Takımyıldızların gece boyunca gökyüzünün gök küre kutbu adı verilen bir noktası çevresinde blok halinde yer değiştirdikleri görülür.Kuzey Yarı Küre'de bu nokta çıplak gözle görülebilen bir yıldıza çok yakındır; bu nedenle söz konusu yıldıza Kutup Yıldızı adı verilir. Birçok gece tekrarlanan bir gözlem, gökyüzü bütününün bu dönüşünün, Dünya'nın kutuplarıyla çakışan bir eksen (Yerküre'nin ekseni) çevresinde, 24 saatten biraz daha az bir sürede gerçekleştiğini gösterir.
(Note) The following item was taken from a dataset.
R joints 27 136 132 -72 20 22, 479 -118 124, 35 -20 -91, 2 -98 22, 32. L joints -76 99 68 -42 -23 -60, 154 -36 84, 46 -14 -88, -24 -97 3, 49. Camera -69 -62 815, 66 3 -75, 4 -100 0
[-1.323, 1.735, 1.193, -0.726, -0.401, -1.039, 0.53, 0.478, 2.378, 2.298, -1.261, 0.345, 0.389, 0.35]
Gerçekte ise, Dünya kendi çevresinde döner. Bununla birlikte buradan, gökyüzünün, belli bir yerdeki görünümünün değişmez olmadığı ortaya çıkar; saatler geçtikçe doğuda bazı yıldızlar belirir, ufuk çizgisi üzerinde yavaş yavaş yükselir ve sonra, batıda batarak gözden kaybolur. Gökyüzünün görünümü enlemlere göre de değişir.
Yıldızları adlandırma
Yıldızların eski adları, ait oldukları takım yıldızlarla özdeşleştirilmiş mitolojik şekillerdeki konumlarını hatırlatıyordu: Aslan'ın gözü, Büyük Ayı'nın kuyruğu gibi. En parlak yıldızlar, çoğu Arapça kökenli olan özel adlarını korumuştur: Sirius, Rigel, Aldebaran, Deneb...
Takımyıldızların bazılarının ve Güneş’in kendi mitleri bulunur. Bunların ölülerin ruhu ya da tanrılar oldukları düşünülürdü. Örneğin Umacı yıldızının Gorgon Medusa’nın gözünü temsil ettiğine inanılırdı.
1603'te, Alman J. Bayer, Uranometria'sında, o zamandan bu yana evrensel olarak benimsenen basit ve akılcı bir adlandırma sistemi ortaya attı. Her takımyıldızda, en parlak yıldıza α ile, parıltı derecesi bundan hemen sonra gelen β ve bunu izleyen γ ile (... vb) belirtildi. Yunan alfabesi tükendiğinde, Latin alfabesi, sonra da sayılar kullanıldı. Sonunda yalnız en parlak yıldızlar adlandırılır oldu. Astronomi aletleriyle görülebilen ve fotoğrafı çekilebilenlerin, referans kataloglarındaki sıra numaralarıyla yetinilmektedir. Bir yıldızın uluslararası adı, bunu belirten harf veya sayının arkasına, ait olduğu takım yıldızının Latince adının genitifi veya resmî kısaltması konarak elde edilir; α Ursa Major veya α UMa...
Takımyıldızları oluşturan yıldızların isimleri
Tüm yıldızların bir ismi vardır. Johannes Bayer yöntemi ile takımyıldızlarındaki yıldızlar tanıtıldı, J. Bayer'in yıldız atlasında onlar parlaklıklarına ya da büyüklüklerine göre Yunan alfabesi sırasıyla Yunan harfleriyle isimlendirdi.
1515 yılına ait bir Kuzey Gök Küre takımyıldız haritası
Mesela, Alfa (α) parlak ise, Beta (β) daha az parlaktır ve böyle devam eder. Buna örnek olarak Büyük Ayı takımyıldızını verebiliriz; Büyük Ayı takımyıldızın ilk yıldızı Alfa (α) Büyük Ayı, ikinci yıldızı Beta (β) Büyük Ayı, diğerleri de böyle devam etmektedir.
Bu sıralamalar he zaman doğru değildir, yıldızların parlaklıkları tam olarak ölçülüp isimlendirilmemiştir, ve bazı yıldızların parlaklıklarında değişkenlikler gözlemlenilmektedir. Örneğin Büyük Ayı'nın beşinci yıldızı olan Epilson (ε) Büyük Ayı, Büyük Ayı'nın ilk yıldızı olan Alfa (α) Büyük Ayı'dan daha parlaktır.
Daha sonralar isimlendirmede sayılar da yetersiz kalınca başka sistemler icat edilmiştir. John Flamsteed, Yunanca harfler yerine sayıları kullanmıştır, ve sonraki yıldız kataloglarında genellikle takımyıldızların bir sayı sitemi olmuştur.